Train station in San Sebastián, Spain

San Sebastián railway station, also known as Donostia-San Sebastián or Estación del Norte, is the main railway station of the Spanish city of San Sebastián, Basque Country. It served over 2 million passengers in 2018.

==Services==
Alvia services use the Madrid–León high-speed rail line as far as Valladolid-Campo Grande, and switches to the conventional rail network to serve Vitoria-Gasteiz and San Sebastián before reaching Irun. The Barcelona Sants to Irun Alvia service uses the Madrid–Barcelona high-speed rail line to Zaragoza-Delicias before switching to conventional tracks to San Sebastián. The Cercanías San Sebastián commuter rail line also serves the station.

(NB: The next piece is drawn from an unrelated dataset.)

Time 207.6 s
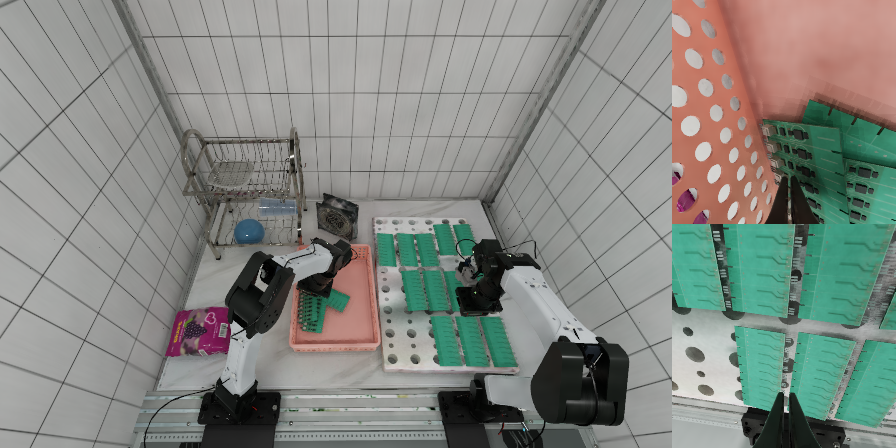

At present, no connection exists to Bilbao by Renfe tracks; however travel between the two cities by the Euskotren Trena metre-gauge network is provided between Matiko station in Bilbao and Donostia-Amara station.

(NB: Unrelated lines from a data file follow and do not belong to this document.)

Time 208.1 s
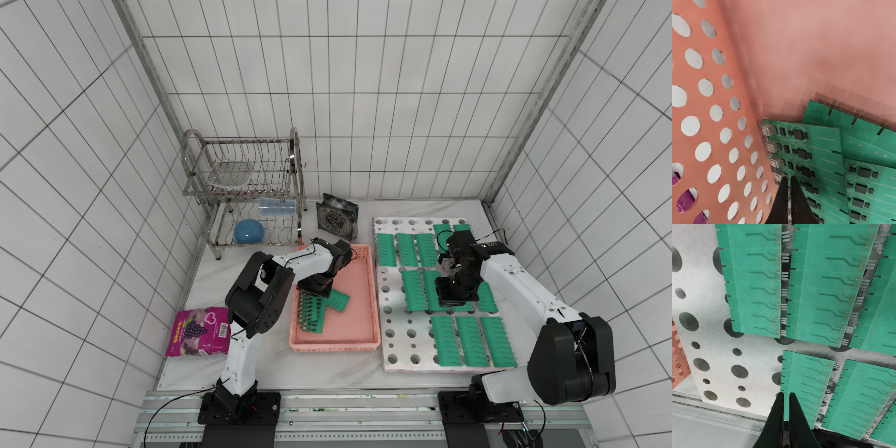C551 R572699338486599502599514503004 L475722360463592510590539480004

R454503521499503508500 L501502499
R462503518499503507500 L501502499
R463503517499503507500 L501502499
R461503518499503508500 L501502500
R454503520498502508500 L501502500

| Preceding station | Renfe Operadora |  |  | Following station |
| Tolosa towards Madrid Chamartín |  | Alvia |  | Irun towards Hendaye |
Zumárraga towards Barcelona Sants
| Zumárraga towards A Coruña |  | Intercity |  |
| Tolosa towards Madrid Chamartín |  | Intercity |  | Alegría de Álava towards Irun |
| Tolosa towards Miranda de Ebro |  | Media Distancia 25 |  | Pasajes towards Irun |
| Preceding station | Cercanías San Sebastián |  |  | Following station |
| Loiola towards Brinkola |  | C-1 |  | Gros towards Irun |

==Future==
The Basque Y high-speed rail network will connect San Sebastián station to Vitoria-Gasteiz and Bilbao-Abando in 34 and 38 minutes respectively.